Policy Insights from ‘Farmer Seeds 2023’ Project: Nurturing Food Sovereignty

In our quest for sustainable agriculture and food sovereignty, the ‘Farmer Seeds 2023’ project has yielded invaluable policy briefs, exploring the transformation of agricultural practices and the role of peasant seeds in Tunisia. Supported by the Rosa Luxemburg Stiftung and developed in collaboration with HOULOUL, these briefs offer essential insights into the critical issues of our time.

Policy Brief #1: “Agricultural Transition in Tunisia: The Significance of Peasant Seeds for Food Sovereignty” By Aymen AMAYED | September 19, 2023

This policy brief dives deep into the impact of introducing peasant seeds on Tunisia’s agricultural landscape. It scrutinizes the contrast between “food security” and “food sovereignty” and sheds light on how this shift has influenced social structures, especially within rural communities.

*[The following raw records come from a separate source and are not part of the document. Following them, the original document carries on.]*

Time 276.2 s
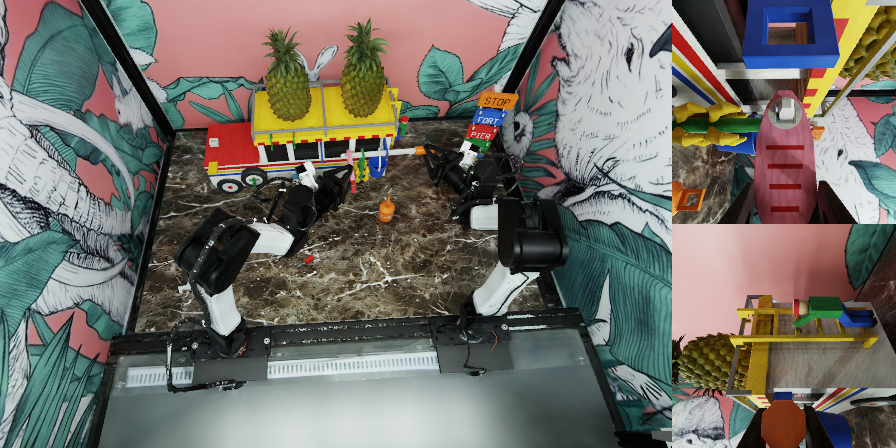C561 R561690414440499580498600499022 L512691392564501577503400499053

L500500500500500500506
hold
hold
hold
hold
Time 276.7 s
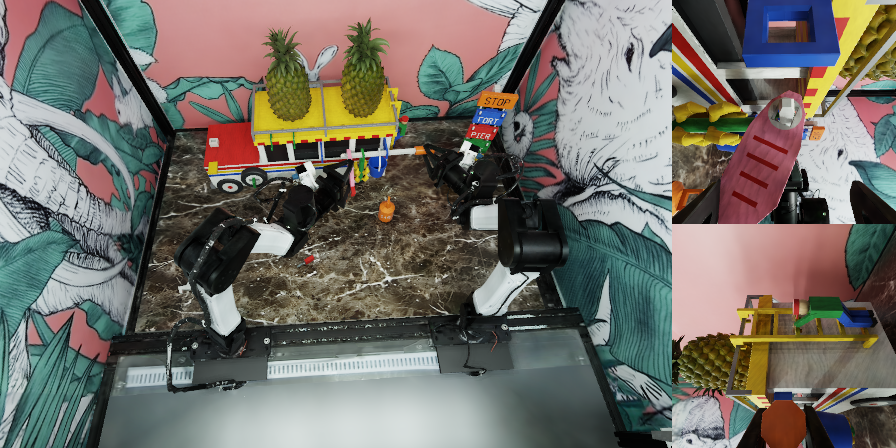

Furthermore, it explores how this transformation has led to the displacement of traditional practices and local seed knowledge, gradually making farmers dependent on the new production system.

Policy Brief #2: “National Seed Catalog: Exploring Alternatives for Recognizing Peasant Seeds” By the HOULOUL Team | September 19, 2023

Policy brief number two zooms in on the technical norms governing the production and commercialization of agricultural seeds, with a specific focus on their impact on peasant seeds. It illustrates how these norms favor commercial and hybrid seeds at the expense of peasant seeds. The brief introduces fresh criteria for evaluating and registering agricultural seeds, prioritizing the preservation and use of peasant seeds to adapt to climate change and safeguard the rights of small-scale farmers.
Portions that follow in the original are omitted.